Foto: Republika/Mahmud Muhyidin
Petugas menyemprotkan disinfektan ke puing-puing pesawat Lion Air JT-610 di Tanjung Priok, Jakarta, Senin (5/11).

REPUBLIKA.CO.ID Oleh: Rahayu Subekti

Komite Nasional Keselamatan Transportasi (KNKT) melansir temuan bahwa pesawat Lion Air registrasi PK-LQP yang jatuh pada penerbangan JT610 dari Jakarta ke Pangkalpinang pada Senin (29/10) mengalami kendala teknis. Kerusakan tersebut bahkan sudah terjadi pada tiga penerbangan sebelum kecelakaan.

"Penerbangan (pesawat PK-LQP) dari Cengkareng sampai kecelakaan, kami menyampaikan, memang ada persoalan teknis," kata Ketua KNKT Soerjanto Tjahjono di Jakarta, Senin (5/11). Tjahjono mengatakan, hal itu menambah data investigasi kecelakaan tersebut.

Soerjanto mengungkapkan, setelah mendapatkan data lain, terutama dari flight data recorder (FDR), dugaan persoalan teknis tersebut semakin kuat. "Pada empat penerbangan terakhir, ditemukan kerusakan pesawat pada penunjuk kecepatan," ujar Soerjanto.

Dia menjelaskan, data yang ada di dalam FDR hanya merekam perjalanan pesawat selama 69 jam terakhir dan memiliki 1.790 parameter. Di dalam rekaman tersebut, kata dia, terdapat rekaman 19 penerbangan sebelumnya, termasuk penerbangan terakhir Jakarta-Pangkalpinang saat kecelakaan. Kesimpulan itu didapatkan dari penelitian bersama Boeing dan National Transportation Safety Board (NTSB).

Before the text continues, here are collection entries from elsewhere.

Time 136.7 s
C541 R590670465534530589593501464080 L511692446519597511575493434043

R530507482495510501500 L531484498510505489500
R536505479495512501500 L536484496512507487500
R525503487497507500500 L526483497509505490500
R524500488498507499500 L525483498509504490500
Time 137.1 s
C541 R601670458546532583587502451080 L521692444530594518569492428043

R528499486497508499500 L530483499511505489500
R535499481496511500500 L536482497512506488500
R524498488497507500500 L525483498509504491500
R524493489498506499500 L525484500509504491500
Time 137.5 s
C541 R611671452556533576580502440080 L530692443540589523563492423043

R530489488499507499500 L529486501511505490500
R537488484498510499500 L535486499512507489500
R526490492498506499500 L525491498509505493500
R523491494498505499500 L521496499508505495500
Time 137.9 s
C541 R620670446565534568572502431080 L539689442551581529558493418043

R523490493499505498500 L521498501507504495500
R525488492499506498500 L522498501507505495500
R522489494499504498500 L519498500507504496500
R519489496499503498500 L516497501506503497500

Menilik rekam data dari flightradar24.com, keempat penerbangan pesawat PK-LQP tersebut yaitu Lombok-Denpasar pada 27 Oktober 2018, Manado-Denpasar dan Denpasar-Jakarta pada 28 oktober 2018, hingga penerbangan Jakarta-Pangkalpinang pada 29 Oktober.

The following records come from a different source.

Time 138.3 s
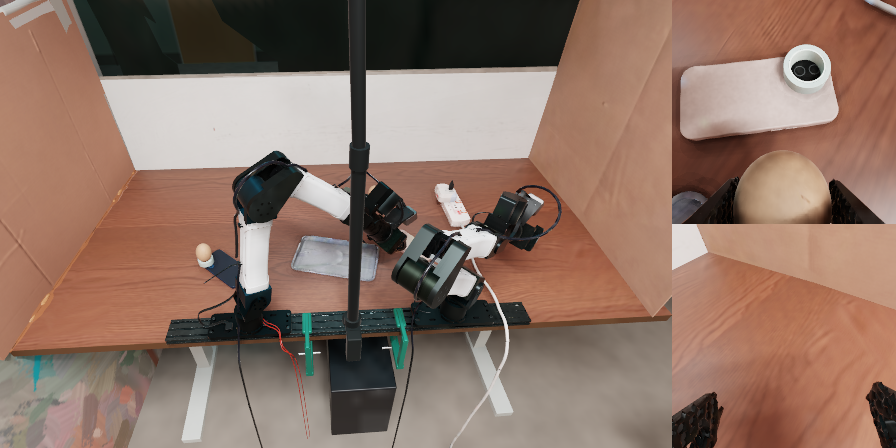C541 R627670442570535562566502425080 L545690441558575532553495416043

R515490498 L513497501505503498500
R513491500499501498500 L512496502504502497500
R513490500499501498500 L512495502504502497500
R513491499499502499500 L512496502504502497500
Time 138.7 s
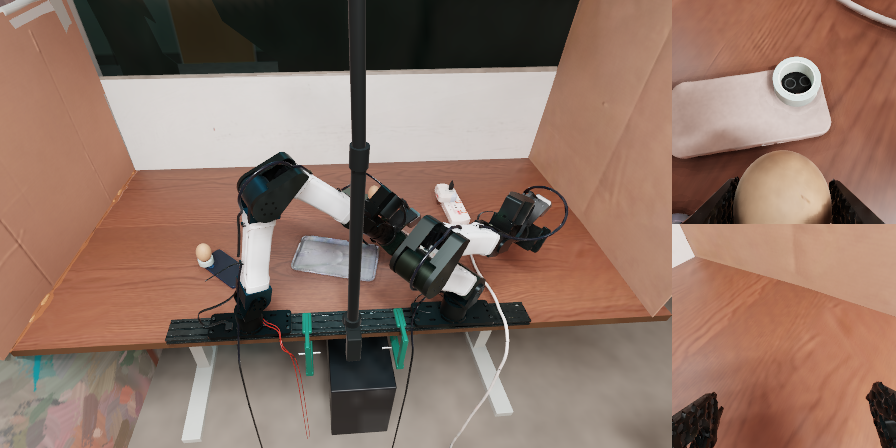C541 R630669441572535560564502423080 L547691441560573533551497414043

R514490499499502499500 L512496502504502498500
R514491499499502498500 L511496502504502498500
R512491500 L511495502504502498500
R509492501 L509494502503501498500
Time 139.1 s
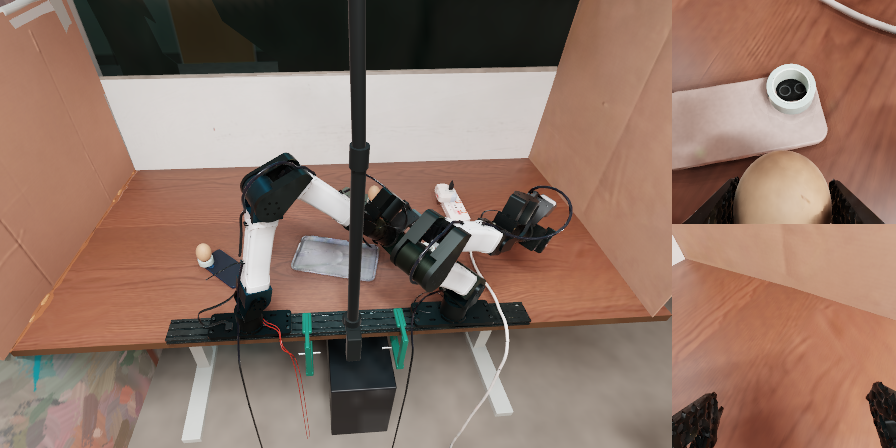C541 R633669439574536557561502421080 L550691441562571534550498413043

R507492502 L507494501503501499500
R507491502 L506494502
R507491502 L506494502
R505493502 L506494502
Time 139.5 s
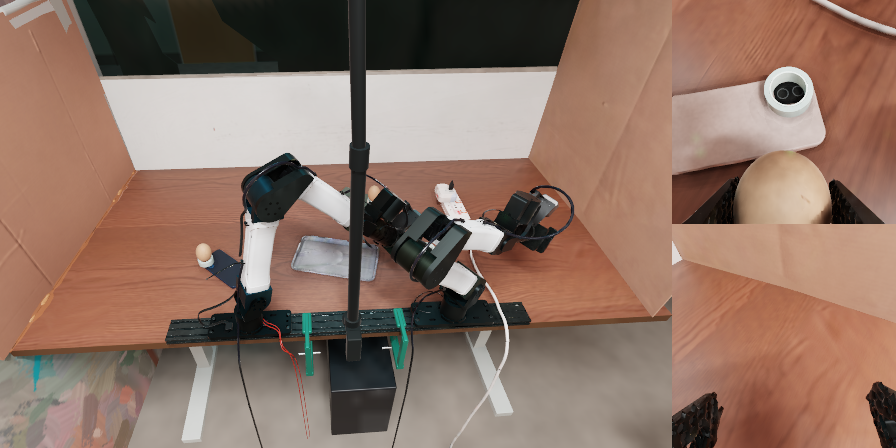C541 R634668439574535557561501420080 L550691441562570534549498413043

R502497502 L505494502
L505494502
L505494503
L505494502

Soerjanto mengaku belum bisa menyimpulkan apakah hal tersebut berkaitan dengan kecelakaan yang terjadi masih dalam investigasi. Dia menegaskan, KNKT hanya bisa mengungkapkan memang terjadi masalah dan sedang mempelajarinya.

Bagaimanapun, Soerjanto meminta NTSB dan Boeing melakukan tindakan yang diperlukan. "Ini untuk mencegah kecelakaan serupa terulang, terutama pada pesawat Boeing 737 Max 8," tutur Soerjanto.

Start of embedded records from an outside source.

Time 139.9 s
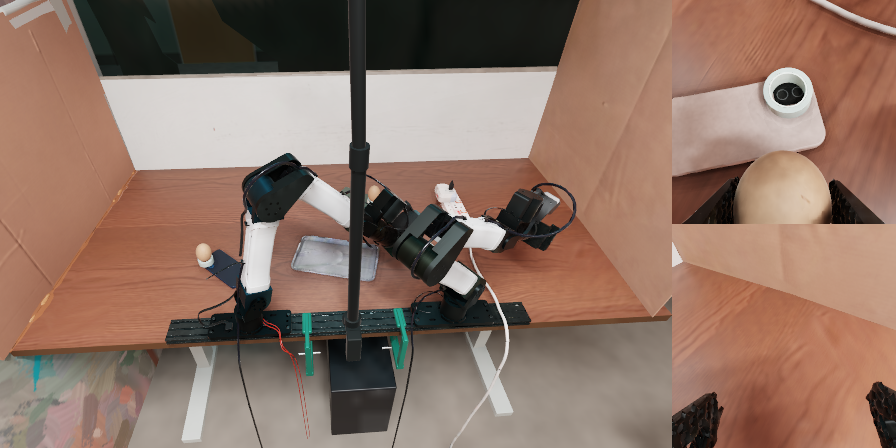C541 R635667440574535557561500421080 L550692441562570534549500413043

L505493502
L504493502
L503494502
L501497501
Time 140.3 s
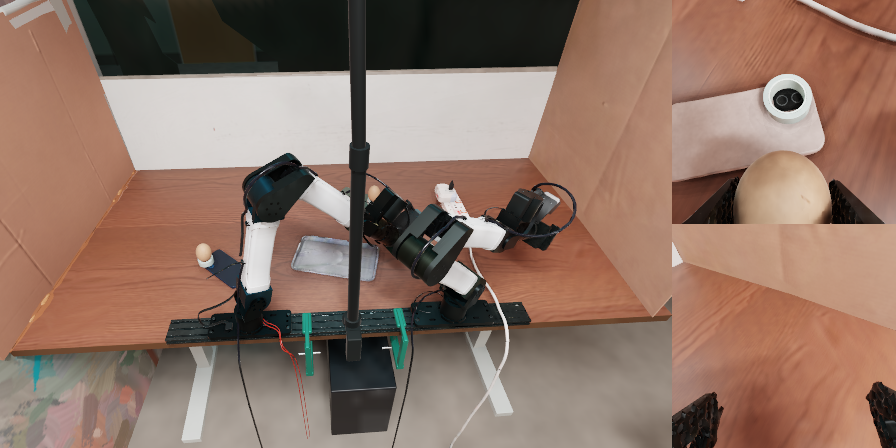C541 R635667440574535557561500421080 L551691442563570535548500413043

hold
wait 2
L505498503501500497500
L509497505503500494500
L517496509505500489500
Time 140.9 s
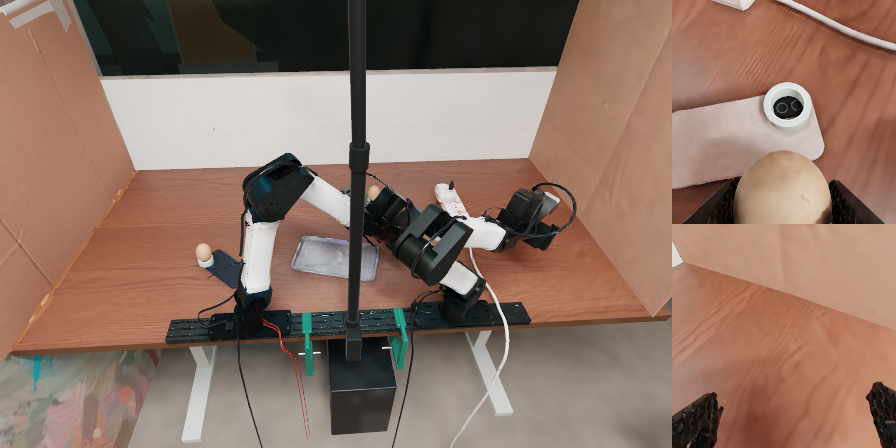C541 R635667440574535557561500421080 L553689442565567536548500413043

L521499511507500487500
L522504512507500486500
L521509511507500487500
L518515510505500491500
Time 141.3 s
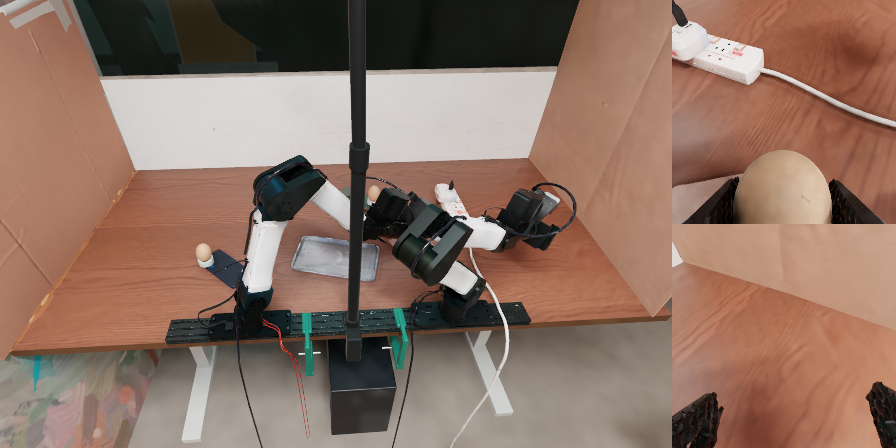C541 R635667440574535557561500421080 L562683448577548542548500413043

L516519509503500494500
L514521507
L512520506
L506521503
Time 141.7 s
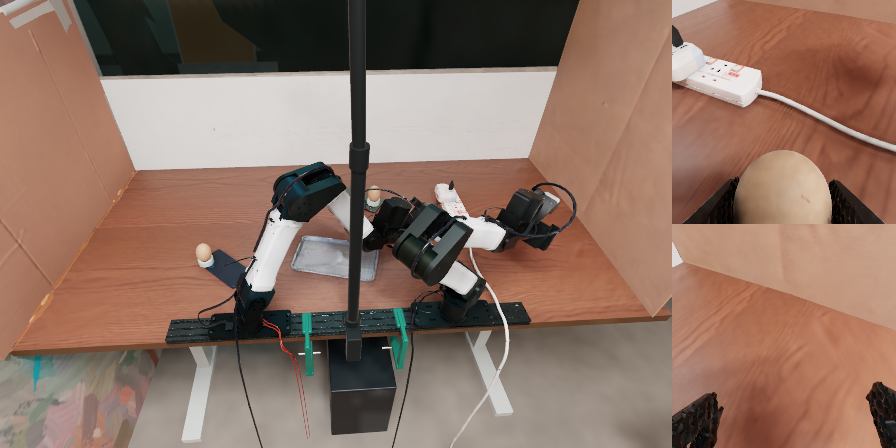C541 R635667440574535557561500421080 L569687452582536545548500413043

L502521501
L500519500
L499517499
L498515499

Soerjanto menjelaskan, saat ini terdapat sebanyak 200 pesawat tipe tersebut yang beroperasi di seluruh dunia. Ia mengatakan, KNKT juga sedang mengumpulkan data terkait perbaikan yang dilakukan selama terjadi kerusakan tersebut.

Lion Air JT610 dengan register PK-LQP rute Jakarta-Pangkalpinang itu jatuh di perairan Karawang, Jawa Barat, pada Senin (29/10). Pesawat itu membawa sebanyak 189 orang penumpang, termasuk kru.

Pesawat jenis Boeing 737 Max 8 tersebut diketahui sempat mengalami kerusakan alat pembaca kecepatan dan ketinggian dalam penerbangan dari Denpasar ke Jakarta pada Ahad (28/10).

Pilot sempat meminta kembali ke Bandara I Gusti Ngurah Rai dalam penerbangan dari Denpasar tersebut tetapi membatalkan permintaan dengan alasan alat sudah berfungsi. Permintaan serupa sempat diminta pilot penerbangan JT610 dan dikabulkan otoritas Bandara Soekarno-Hatta, tetapi sinyal pesawat hilang dua menit kemudian.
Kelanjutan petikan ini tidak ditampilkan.